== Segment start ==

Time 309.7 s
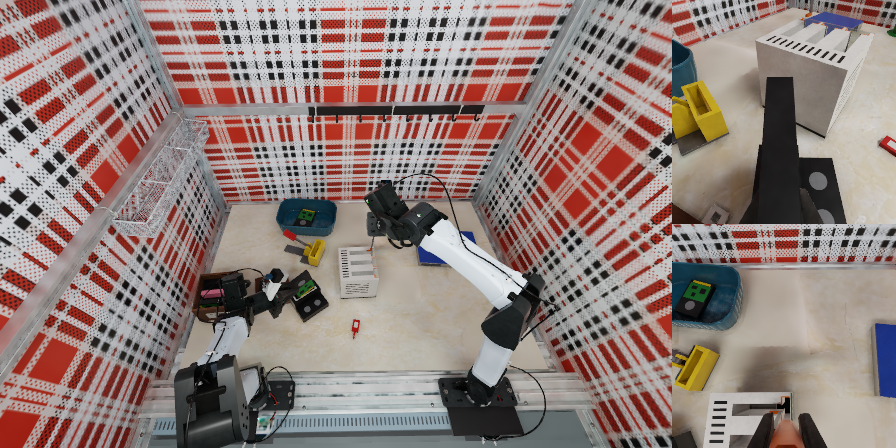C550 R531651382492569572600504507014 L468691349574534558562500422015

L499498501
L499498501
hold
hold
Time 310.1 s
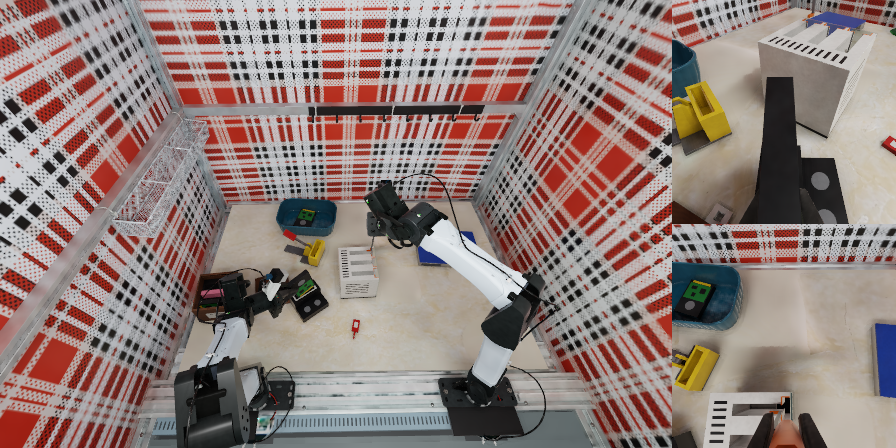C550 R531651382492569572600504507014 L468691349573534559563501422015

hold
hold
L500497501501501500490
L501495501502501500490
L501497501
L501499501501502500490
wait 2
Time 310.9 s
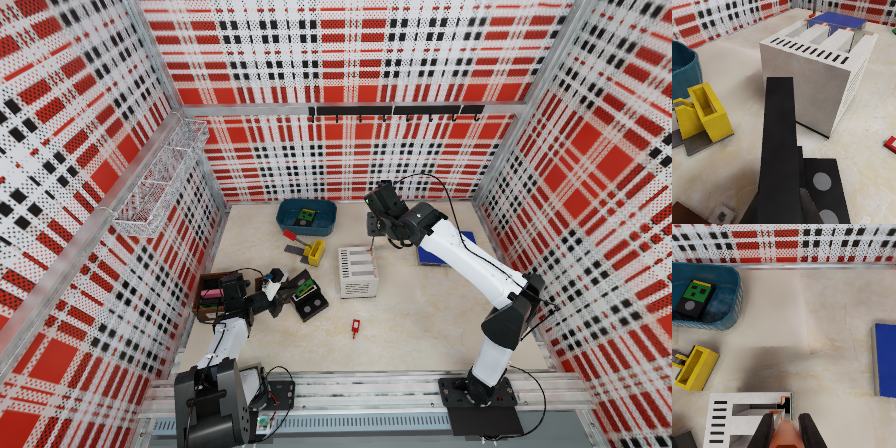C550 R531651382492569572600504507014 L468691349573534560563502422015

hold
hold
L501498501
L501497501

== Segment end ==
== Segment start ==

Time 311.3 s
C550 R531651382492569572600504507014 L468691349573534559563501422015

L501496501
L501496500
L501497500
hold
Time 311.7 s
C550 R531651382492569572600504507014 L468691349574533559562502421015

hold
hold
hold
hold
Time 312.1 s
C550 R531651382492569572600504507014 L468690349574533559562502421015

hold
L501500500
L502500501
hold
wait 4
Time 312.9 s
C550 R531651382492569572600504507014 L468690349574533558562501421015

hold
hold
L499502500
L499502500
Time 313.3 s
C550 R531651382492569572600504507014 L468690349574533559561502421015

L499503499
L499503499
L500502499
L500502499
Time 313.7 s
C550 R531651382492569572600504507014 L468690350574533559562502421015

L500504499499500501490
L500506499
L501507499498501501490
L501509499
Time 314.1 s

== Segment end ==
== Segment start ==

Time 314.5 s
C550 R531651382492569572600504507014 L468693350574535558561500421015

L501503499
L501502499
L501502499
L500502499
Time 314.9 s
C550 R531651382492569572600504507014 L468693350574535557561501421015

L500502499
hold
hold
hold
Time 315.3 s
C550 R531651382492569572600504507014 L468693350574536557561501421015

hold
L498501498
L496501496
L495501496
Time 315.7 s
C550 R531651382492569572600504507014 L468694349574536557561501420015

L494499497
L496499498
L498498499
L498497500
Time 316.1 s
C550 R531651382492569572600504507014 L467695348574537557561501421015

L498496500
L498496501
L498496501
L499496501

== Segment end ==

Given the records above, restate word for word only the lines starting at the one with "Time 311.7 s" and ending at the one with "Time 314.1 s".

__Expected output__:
Time 311.7 s
C550 R531651382492569572600504507014 L468691349574533559562502421015

hold
hold
hold
hold
Time 312.1 s
C550 R531651382492569572600504507014 L468690349574533559562502421015

hold
L501500500
L502500501
hold
wait 4
Time 312.9 s
C550 R531651382492569572600504507014 L468690349574533558562501421015

hold
hold
L499502500
L499502500
Time 313.3 s
C550 R531651382492569572600504507014 L468690349574533559561502421015

L499503499
L499503499
L500502499
L500502499
Time 313.7 s
C550 R531651382492569572600504507014 L468690350574533559562502421015

L500504499499500501490
L500506499
L501507499498501501490
L501509499
Time 314.1 s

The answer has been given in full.